I’m also intrigued by this Conv1D implementation. Just out of curiosity, I decided to check if the performance is different in the versions provided by @j3m and see if there were some differences. So, I just added the nn.Linear to the mix:

from transformers.pytorch_utils import Conv1D
import torch
import torch.nn.functional as F

in_features = 4
out_features = 8
batch_shape = (1, 12, 64)

conv = Conv1D(out_features, in_features)
W = torch.rand(conv.weight.shape, dtype=torch.float32)
b = torch.rand(conv.bias.shape, dtype=torch.float32)
conv.weight.data = W
conv.bias.data = b

x = torch.rand(*batch_shape, in_features, dtype=torch.float32)

y_torch = F.linear(x, W.T, b)
y_hf = conv(x)

assert torch.allclose(y_hf, y_torch)


linear = nn.Linear(in_features, out_features)
linear.weight.data = W.T
linear.bias.data = b

y_linear = linear(x) 

assert torch.allclose(y_linear, y_torch), "nn.Linear and F.linear outputs differ"

And timeit the three of them, all tests done in a HGX H100 single GPU, Python 3.10 Pytorch 2.2.2:

First for CPU:

#... Same code as original question=
W = W.T
#--------
%%timeit -n 1000
# Linear transformation using torch.nn.functional.linear
x_random = torch.rand(*batch_shape, 5, in_features, dtype=torch.float32)
y_torch = F.linear(x_random, W, b)
>>> 108 µs ± 661 ns per loop (mean ± std. dev. of 7 runs, 1,000 loops each)

#---------
%%timeit -n 1000
# Convolution transformation using transformers Conv1D
x_random = torch.rand(*batch_shape, 5, in_features, dtype=torch.float32)
y_hf = conv(x_random)
>>> 115 µs ± 1.02 µs per loop (mean ± std. dev. of 7 runs, 1,000 loops each)

#---------
%%timeit -n 1000
# Linear transformation using torch.nn.Linear
x_random = torch.rand(*batch_shape, 5, in_features, dtype=torch.float32)

y_torch = linear(x_random)
>>> 114 µs ± 1.38 µs per loop (mean ± std. dev. of 7 runs, 1,000 loops each)

Then for GPU:

#... Same code as original question=

# Ensure the tensors and model are on GPU
x_gpu = x.cuda()
W_gpu = W.T.cuda()
b_gpu = b.cuda()
#---------
%%timeit -n 1000
x_random = torch.rand(*batch_shape, 5, in_features, dtype=torch.float32, device='cuda')
# Linear transformation using torch.nn.functional.linear on GPU
y_torch_gpu = F.linear(x_random, W_gpu, b_gpu)
>>>22.4 µs ± 956 ns per loop (mean ± std. dev. of 7 runs, 1,000 loops each)

#---------
conv.cuda()
#---------
%%timeit -n 1000 
# Generate random input on each iteration
x_random = torch.rand(*batch_shape, 5, in_features, dtype=torch.float32, device='cuda')
# Convolution transformation using transformers Conv1D on GPU
y_hf_gpu = conv(x_random)
>>> 27.7 µs ± 651 ns per loop (mean ± std. dev. of 7 runs, 1,000 loops each)

#--------
linear.cuda()
#---------
%%timeit -n 1000
# Linear transformation using torch.nn.Linear
x_random = torch.rand(*batch_shape, 5, in_features, dtype=torch.float32, device='cuda')

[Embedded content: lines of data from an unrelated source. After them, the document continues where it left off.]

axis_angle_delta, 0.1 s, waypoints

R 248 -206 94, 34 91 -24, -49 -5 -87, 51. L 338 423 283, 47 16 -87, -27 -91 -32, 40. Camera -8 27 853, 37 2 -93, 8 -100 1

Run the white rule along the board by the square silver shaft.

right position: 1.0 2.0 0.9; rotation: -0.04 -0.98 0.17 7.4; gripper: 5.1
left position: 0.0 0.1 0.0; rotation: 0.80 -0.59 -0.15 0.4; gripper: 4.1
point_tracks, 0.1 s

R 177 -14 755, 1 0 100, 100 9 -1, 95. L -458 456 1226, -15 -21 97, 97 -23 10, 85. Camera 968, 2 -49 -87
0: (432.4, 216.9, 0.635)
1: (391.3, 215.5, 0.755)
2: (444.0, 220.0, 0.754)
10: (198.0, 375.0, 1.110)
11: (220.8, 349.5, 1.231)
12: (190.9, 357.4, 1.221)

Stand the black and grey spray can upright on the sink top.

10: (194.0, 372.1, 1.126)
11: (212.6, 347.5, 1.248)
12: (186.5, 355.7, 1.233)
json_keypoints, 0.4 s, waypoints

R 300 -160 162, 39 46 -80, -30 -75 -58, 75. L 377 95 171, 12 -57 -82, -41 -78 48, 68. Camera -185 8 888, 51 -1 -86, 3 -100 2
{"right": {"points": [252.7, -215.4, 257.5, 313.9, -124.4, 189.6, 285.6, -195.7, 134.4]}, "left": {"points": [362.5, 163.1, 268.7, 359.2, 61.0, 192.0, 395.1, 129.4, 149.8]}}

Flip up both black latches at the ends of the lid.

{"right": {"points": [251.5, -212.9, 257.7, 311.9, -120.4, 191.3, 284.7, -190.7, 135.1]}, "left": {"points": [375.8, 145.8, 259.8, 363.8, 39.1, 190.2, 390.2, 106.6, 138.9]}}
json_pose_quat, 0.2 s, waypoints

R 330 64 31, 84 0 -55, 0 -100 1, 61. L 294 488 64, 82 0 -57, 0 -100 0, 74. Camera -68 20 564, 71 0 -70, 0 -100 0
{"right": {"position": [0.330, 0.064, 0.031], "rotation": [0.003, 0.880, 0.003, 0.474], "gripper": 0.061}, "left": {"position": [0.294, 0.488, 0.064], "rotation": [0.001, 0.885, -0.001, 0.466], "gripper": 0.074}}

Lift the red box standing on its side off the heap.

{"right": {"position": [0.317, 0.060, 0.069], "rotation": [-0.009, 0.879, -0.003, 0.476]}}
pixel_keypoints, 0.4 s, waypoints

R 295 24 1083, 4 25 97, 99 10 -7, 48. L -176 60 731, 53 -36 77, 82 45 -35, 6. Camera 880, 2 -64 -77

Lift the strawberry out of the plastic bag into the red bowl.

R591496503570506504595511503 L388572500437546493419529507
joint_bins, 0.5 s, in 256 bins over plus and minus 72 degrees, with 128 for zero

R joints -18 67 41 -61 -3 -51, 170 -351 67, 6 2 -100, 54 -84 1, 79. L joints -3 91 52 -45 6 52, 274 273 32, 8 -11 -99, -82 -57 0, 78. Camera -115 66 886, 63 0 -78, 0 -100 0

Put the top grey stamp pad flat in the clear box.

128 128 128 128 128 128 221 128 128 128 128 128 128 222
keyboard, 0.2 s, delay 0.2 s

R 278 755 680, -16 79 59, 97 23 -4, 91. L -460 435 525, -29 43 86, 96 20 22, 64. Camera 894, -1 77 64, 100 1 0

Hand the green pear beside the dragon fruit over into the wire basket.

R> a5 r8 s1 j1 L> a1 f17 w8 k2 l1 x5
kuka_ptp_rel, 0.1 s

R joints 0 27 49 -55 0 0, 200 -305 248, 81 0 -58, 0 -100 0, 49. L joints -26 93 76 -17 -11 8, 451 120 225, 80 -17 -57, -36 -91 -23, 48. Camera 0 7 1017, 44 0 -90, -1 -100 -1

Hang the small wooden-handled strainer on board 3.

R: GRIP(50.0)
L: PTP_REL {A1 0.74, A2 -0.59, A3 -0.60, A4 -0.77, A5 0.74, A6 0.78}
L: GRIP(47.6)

y_torch = linear(x_random)
>>> 27.8 µs ± 943 ns per loop (mean ± std. dev. of 7 runs, 1,000 loops each)

So, identical performance for Conv1D and nn.Linear, F.linear is faster as expected.

I also checked GPU ram used, restarting the kernel each time, and taking measurements just at the start and end of the %%timeit cell with:

# Get the amount of GPU memory that is currently allocated by PyTorch.
memory_allocated = torch.cuda.memory_allocated()
# Print the amount of memory in megabytes.
print(memory_allocated / 1024)
# Get the amount of GPU memory that is currently reserved by PyTorch.
memory_reserved = torch.cuda.memory_reserved()
# Print the amount of memory in megabytes.
print(memory_reserved / 1024)

And in both Conv1d and nn.Linear cases, the usage was identical to the Byte (Allocated/Reserved): 32769.0MB/34816.0MB and 32769.0MB/34816.0MB

Anyway, I was just curious, hope it helps someone and someone else can provide more details about this answering @j3m questions.